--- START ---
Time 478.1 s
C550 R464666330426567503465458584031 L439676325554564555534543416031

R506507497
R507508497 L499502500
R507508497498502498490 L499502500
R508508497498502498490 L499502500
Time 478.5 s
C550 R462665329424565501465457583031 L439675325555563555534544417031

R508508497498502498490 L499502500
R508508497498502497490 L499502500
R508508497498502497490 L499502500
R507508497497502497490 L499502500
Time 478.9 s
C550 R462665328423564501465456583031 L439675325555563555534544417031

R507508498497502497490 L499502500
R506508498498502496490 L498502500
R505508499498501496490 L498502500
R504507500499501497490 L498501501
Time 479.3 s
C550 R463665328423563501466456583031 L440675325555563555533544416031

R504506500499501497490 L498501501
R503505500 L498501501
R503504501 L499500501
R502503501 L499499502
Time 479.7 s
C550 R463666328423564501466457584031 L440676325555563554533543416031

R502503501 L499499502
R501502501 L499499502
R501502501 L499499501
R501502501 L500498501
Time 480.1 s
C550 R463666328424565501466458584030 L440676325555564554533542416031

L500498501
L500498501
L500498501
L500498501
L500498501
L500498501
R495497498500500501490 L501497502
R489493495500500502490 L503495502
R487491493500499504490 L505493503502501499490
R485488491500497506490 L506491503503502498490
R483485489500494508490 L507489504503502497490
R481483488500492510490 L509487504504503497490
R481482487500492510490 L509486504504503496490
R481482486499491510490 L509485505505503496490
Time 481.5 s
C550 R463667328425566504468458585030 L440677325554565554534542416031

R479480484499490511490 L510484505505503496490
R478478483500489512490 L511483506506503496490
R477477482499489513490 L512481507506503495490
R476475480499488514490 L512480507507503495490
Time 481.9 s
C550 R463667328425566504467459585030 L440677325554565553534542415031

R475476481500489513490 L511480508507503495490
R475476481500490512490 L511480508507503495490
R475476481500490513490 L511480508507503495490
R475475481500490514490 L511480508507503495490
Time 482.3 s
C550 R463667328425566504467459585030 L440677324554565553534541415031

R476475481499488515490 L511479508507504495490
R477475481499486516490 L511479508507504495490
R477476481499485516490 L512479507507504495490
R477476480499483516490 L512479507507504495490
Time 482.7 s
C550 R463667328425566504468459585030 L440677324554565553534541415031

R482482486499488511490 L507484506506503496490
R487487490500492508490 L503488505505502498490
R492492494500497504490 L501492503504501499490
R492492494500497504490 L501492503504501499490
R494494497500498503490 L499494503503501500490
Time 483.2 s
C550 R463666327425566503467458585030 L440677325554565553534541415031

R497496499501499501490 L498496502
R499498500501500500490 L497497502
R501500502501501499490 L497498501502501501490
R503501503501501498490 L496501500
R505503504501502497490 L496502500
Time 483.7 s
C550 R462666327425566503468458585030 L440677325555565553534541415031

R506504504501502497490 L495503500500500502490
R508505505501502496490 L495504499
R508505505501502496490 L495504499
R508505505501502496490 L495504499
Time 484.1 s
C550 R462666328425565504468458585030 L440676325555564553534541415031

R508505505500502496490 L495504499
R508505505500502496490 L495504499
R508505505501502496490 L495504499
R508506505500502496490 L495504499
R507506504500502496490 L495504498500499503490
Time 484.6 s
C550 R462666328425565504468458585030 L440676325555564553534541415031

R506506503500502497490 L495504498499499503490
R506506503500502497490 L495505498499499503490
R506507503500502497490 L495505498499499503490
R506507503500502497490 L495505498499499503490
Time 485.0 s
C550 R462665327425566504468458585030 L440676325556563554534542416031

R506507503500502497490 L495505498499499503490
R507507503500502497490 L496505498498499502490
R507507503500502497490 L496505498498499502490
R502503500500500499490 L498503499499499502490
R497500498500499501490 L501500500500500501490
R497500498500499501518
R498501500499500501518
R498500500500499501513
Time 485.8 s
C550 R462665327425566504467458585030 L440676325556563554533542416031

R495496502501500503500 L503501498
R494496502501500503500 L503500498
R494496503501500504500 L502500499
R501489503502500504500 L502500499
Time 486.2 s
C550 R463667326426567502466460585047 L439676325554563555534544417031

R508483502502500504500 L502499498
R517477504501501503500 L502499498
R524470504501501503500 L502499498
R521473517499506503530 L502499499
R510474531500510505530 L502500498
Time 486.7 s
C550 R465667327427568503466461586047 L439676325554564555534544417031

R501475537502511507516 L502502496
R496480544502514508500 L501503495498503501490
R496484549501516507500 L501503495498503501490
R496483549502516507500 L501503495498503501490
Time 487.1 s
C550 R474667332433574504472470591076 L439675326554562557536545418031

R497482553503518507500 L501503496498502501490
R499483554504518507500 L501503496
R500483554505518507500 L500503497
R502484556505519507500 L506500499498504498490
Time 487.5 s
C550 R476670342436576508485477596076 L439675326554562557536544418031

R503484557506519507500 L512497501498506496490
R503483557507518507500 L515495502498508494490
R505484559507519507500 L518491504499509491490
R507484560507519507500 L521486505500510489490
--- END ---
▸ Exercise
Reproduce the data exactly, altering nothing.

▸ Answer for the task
Time 478.1 s
C550 R464666330426567503465458584031 L439676325554564555534543416031

R506507497
R507508497 L499502500
R507508497498502498490 L499502500
R508508497498502498490 L499502500
Time 478.5 s
C550 R462665329424565501465457583031 L439675325555563555534544417031

R508508497498502498490 L499502500
R508508497498502497490 L499502500
R508508497498502497490 L499502500
R507508497497502497490 L499502500
Time 478.9 s
C550 R462665328423564501465456583031 L439675325555563555534544417031

R507508498497502497490 L499502500
R506508498498502496490 L498502500
R505508499498501496490 L498502500
R504507500499501497490 L498501501
Time 479.3 s
C550 R463665328423563501466456583031 L440675325555563555533544416031

R504506500499501497490 L498501501
R503505500 L498501501
R503504501 L499500501
R502503501 L499499502
Time 479.7 s
C550 R463666328423564501466457584031 L440676325555563554533543416031

R502503501 L499499502
R501502501 L499499502
R501502501 L499499501
R501502501 L500498501
Time 480.1 s
C550 R463666328424565501466458584030 L440676325555564554533542416031

L500498501
L500498501
L500498501
L500498501
L500498501
L500498501
R495497498500500501490 L501497502
R489493495500500502490 L503495502
R487491493500499504490 L505493503502501499490
R485488491500497506490 L506491503503502498490
R483485489500494508490 L507489504503502497490
R481483488500492510490 L509487504504503497490
R481482487500492510490 L509486504504503496490
R481482486499491510490 L509485505505503496490
Time 481.5 s
C550 R463667328425566504468458585030 L440677325554565554534542416031

R479480484499490511490 L510484505505503496490
R478478483500489512490 L511483506506503496490
R477477482499489513490 L512481507506503495490
R476475480499488514490 L512480507507503495490
Time 481.9 s
C550 R463667328425566504467459585030 L440677325554565553534542415031

R475476481500489513490 L511480508507503495490
R475476481500490512490 L511480508507503495490
R475476481500490513490 L511480508507503495490
R475475481500490514490 L511480508507503495490
Time 482.3 s
C550 R463667328425566504467459585030 L440677324554565553534541415031

R476475481499488515490 L511479508507504495490
R477475481499486516490 L511479508507504495490
R477476481499485516490 L512479507507504495490
R477476480499483516490 L512479507507504495490
Time 482.7 s
C550 R463667328425566504468459585030 L440677324554565553534541415031

R482482486499488511490 L507484506506503496490
R487487490500492508490 L503488505505502498490
R492492494500497504490 L501492503504501499490
R492492494500497504490 L501492503504501499490
R494494497500498503490 L499494503503501500490
Time 483.2 s
C550 R463666327425566503467458585030 L440677325554565553534541415031

R497496499501499501490 L498496502
R499498500501500500490 L497497502
R501500502501501499490 L497498501502501501490
R503501503501501498490 L496501500
R505503504501502497490 L496502500
Time 483.7 s
C550 R462666327425566503468458585030 L440677325555565553534541415031

R506504504501502497490 L495503500500500502490
R508505505501502496490 L495504499
R508505505501502496490 L495504499
R508505505501502496490 L495504499
Time 484.1 s
C550 R462666328425565504468458585030 L440676325555564553534541415031

R508505505500502496490 L495504499
R508505505500502496490 L495504499
R508505505501502496490 L495504499
R508506505500502496490 L495504499
R507506504500502496490 L495504498500499503490
Time 484.6 s
C550 R462666328425565504468458585030 L440676325555564553534541415031

R506506503500502497490 L495504498499499503490
R506506503500502497490 L495505498499499503490
R506507503500502497490 L495505498499499503490
R506507503500502497490 L495505498499499503490
Time 485.0 s
C550 R462665327425566504468458585030 L440676325556563554534542416031

R506507503500502497490 L495505498499499503490
R507507503500502497490 L496505498498499502490
R507507503500502497490 L496505498498499502490
R502503500500500499490 L498503499499499502490
R497500498500499501490 L501500500500500501490
R497500498500499501518
R498501500499500501518
R498500500500499501513
Time 485.8 s
C550 R462665327425566504467458585030 L440676325556563554533542416031

R495496502501500503500 L503501498
R494496502501500503500 L503500498
R494496503501500504500 L502500499
R501489503502500504500 L502500499
Time 486.2 s
C550 R463667326426567502466460585047 L439676325554563555534544417031

R508483502502500504500 L502499498
R517477504501501503500 L502499498
R524470504501501503500 L502499498
R521473517499506503530 L502499499
R510474531500510505530 L502500498
Time 486.7 s
C550 R465667327427568503466461586047 L439676325554564555534544417031

R501475537502511507516 L502502496
R496480544502514508500 L501503495498503501490
R496484549501516507500 L501503495498503501490
R496483549502516507500 L501503495498503501490
Time 487.1 s
C550 R474667332433574504472470591076 L439675326554562557536545418031

R497482553503518507500 L501503496498502501490
R499483554504518507500 L501503496
R500483554505518507500 L500503497
R502484556505519507500 L506500499498504498490
Time 487.5 s
C550 R476670342436576508485477596076 L439675326554562557536544418031

R503484557506519507500 L512497501498506496490
R503483557507518507500 L515495502498508494490
R505484559507519507500 L518491504499509491490
R507484560507519507500 L521486505500510489490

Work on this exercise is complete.